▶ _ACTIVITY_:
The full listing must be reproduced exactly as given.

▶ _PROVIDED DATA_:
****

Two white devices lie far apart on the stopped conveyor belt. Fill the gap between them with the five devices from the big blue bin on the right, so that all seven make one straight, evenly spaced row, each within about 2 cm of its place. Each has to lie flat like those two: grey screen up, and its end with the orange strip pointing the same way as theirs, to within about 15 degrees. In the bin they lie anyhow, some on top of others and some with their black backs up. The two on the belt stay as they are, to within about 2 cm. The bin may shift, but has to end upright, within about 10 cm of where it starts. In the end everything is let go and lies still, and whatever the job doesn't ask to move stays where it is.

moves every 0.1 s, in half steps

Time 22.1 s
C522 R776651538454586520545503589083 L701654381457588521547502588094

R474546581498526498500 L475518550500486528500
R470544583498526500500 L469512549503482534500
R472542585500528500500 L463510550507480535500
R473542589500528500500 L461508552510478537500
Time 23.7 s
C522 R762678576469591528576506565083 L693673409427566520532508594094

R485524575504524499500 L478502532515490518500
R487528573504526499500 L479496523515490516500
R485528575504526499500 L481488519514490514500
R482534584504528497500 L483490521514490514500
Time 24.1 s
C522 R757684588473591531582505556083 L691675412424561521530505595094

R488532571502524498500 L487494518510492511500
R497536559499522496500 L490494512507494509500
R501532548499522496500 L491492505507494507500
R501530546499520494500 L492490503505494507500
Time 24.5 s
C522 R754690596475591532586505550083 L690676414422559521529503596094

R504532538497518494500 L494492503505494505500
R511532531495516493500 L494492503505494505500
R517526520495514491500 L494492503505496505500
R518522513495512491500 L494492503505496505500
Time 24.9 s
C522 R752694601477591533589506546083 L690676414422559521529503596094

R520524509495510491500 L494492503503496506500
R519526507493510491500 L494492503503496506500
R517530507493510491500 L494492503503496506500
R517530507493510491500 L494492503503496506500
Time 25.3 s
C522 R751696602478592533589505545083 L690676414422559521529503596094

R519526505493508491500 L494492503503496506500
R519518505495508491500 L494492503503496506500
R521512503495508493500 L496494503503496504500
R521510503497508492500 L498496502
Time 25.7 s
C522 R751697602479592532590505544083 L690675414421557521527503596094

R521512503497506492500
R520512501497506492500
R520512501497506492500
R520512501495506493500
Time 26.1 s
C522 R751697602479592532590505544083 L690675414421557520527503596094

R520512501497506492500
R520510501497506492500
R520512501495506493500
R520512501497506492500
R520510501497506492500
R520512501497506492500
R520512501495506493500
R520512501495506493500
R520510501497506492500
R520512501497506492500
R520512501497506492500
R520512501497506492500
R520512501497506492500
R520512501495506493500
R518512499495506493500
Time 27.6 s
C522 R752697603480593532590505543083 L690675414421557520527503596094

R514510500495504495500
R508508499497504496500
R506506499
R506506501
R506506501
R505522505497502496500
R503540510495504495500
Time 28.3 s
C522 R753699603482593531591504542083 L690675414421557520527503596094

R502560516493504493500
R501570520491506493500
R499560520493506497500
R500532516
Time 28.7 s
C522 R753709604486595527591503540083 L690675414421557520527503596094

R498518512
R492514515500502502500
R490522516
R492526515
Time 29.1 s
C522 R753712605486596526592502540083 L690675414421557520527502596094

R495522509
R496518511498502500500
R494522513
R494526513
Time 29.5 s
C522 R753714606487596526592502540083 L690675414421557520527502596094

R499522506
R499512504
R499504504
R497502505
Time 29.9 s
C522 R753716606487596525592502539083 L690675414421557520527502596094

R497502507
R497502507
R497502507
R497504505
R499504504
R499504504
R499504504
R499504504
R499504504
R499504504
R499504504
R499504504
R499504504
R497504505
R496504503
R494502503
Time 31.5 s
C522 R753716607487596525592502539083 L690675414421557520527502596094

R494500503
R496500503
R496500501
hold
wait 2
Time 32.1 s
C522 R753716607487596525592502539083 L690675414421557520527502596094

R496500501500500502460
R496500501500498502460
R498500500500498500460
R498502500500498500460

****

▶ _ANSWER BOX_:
Two white devices lie far apart on the stopped conveyor belt. Fill the gap between them with the five devices from the big blue bin on the right, so that all seven make one straight, evenly spaced row, each within about 2 cm of its place. Each has to lie flat like those two: grey screen up, and its end with the orange strip pointing the same way as theirs, to within about 15 degrees. In the bin they lie anyhow, some on top of others and some with their black backs up. The two on the belt stay as they are, to within about 2 cm. The bin may shift, but has to end upright, within about 10 cm of where it starts. In the end everything is let go and lies still, and whatever the job doesn't ask to move stays where it is.

moves every 0.1 s, in half steps

Time 22.1 s
C522 R776651538454586520545503589083 L701654381457588521547502588094

R474546581498526498500 L475518550500486528500
R470544583498526500500 L469512549503482534500
R472542585500528500500 L463510550507480535500
R473542589500528500500 L461508552510478537500
Time 23.7 s
C522 R762678576469591528576506565083 L693673409427566520532508594094

R485524575504524499500 L478502532515490518500
R487528573504526499500 L479496523515490516500
R485528575504526499500 L481488519514490514500
R482534584504528497500 L483490521514490514500
Time 24.1 s
C522 R757684588473591531582505556083 L691675412424561521530505595094

R488532571502524498500 L487494518510492511500
R497536559499522496500 L490494512507494509500
R501532548499522496500 L491492505507494507500
R501530546499520494500 L492490503505494507500
Time 24.5 s
C522 R754690596475591532586505550083 L690676414422559521529503596094

R504532538497518494500 L494492503505494505500
R511532531495516493500 L494492503505494505500
R517526520495514491500 L494492503505496505500
R518522513495512491500 L494492503505496505500
Time 24.9 s
C522 R752694601477591533589506546083 L690676414422559521529503596094

R520524509495510491500 L494492503503496506500
R519526507493510491500 L494492503503496506500
R517530507493510491500 L494492503503496506500
R517530507493510491500 L494492503503496506500
Time 25.3 s
C522 R751696602478592533589505545083 L690676414422559521529503596094

R519526505493508491500 L494492503503496506500
R519518505495508491500 L494492503503496506500
R521512503495508493500 L496494503503496504500
R521510503497508492500 L498496502
Time 25.7 s
C522 R751697602479592532590505544083 L690675414421557521527503596094

R521512503497506492500
R520512501497506492500
R520512501497506492500
R520512501495506493500
Time 26.1 s
C522 R751697602479592532590505544083 L690675414421557520527503596094

R520512501497506492500
R520510501497506492500
R520512501495506493500
R520512501497506492500
R520510501497506492500
R520512501497506492500
R520512501495506493500
R520512501495506493500
R520510501497506492500
R520512501497506492500
R520512501497506492500
R520512501497506492500
R520512501497506492500
R520512501495506493500
R518512499495506493500
Time 27.6 s
C522 R752697603480593532590505543083 L690675414421557520527503596094

R514510500495504495500
R508508499497504496500
R506506499
R506506501
R506506501
R505522505497502496500
R503540510495504495500
Time 28.3 s
C522 R753699603482593531591504542083 L690675414421557520527503596094

R502560516493504493500
R501570520491506493500
R499560520493506497500
R500532516
Time 28.7 s
C522 R753709604486595527591503540083 L690675414421557520527503596094

R498518512
R492514515500502502500
R490522516
R492526515
Time 29.1 s
C522 R753712605486596526592502540083 L690675414421557520527502596094

R495522509
R496518511498502500500
R494522513
R494526513
Time 29.5 s
C522 R753714606487596526592502540083 L690675414421557520527502596094

R499522506
R499512504
R499504504
R497502505
Time 29.9 s
C522 R753716606487596525592502539083 L690675414421557520527502596094

R497502507
R497502507
R497502507
R497504505
R499504504
R499504504
R499504504
R499504504
R499504504
R499504504
R499504504
R499504504
R499504504
R497504505
R496504503
R494502503
Time 31.5 s
C522 R753716607487596525592502539083 L690675414421557520527502596094

R494500503
R496500503
R496500501
hold
wait 2
Time 32.1 s
C522 R753716607487596525592502539083 L690675414421557520527502596094

R496500501500500502460
R496500501500498502460
R498500500500498500460
R498502500500498500460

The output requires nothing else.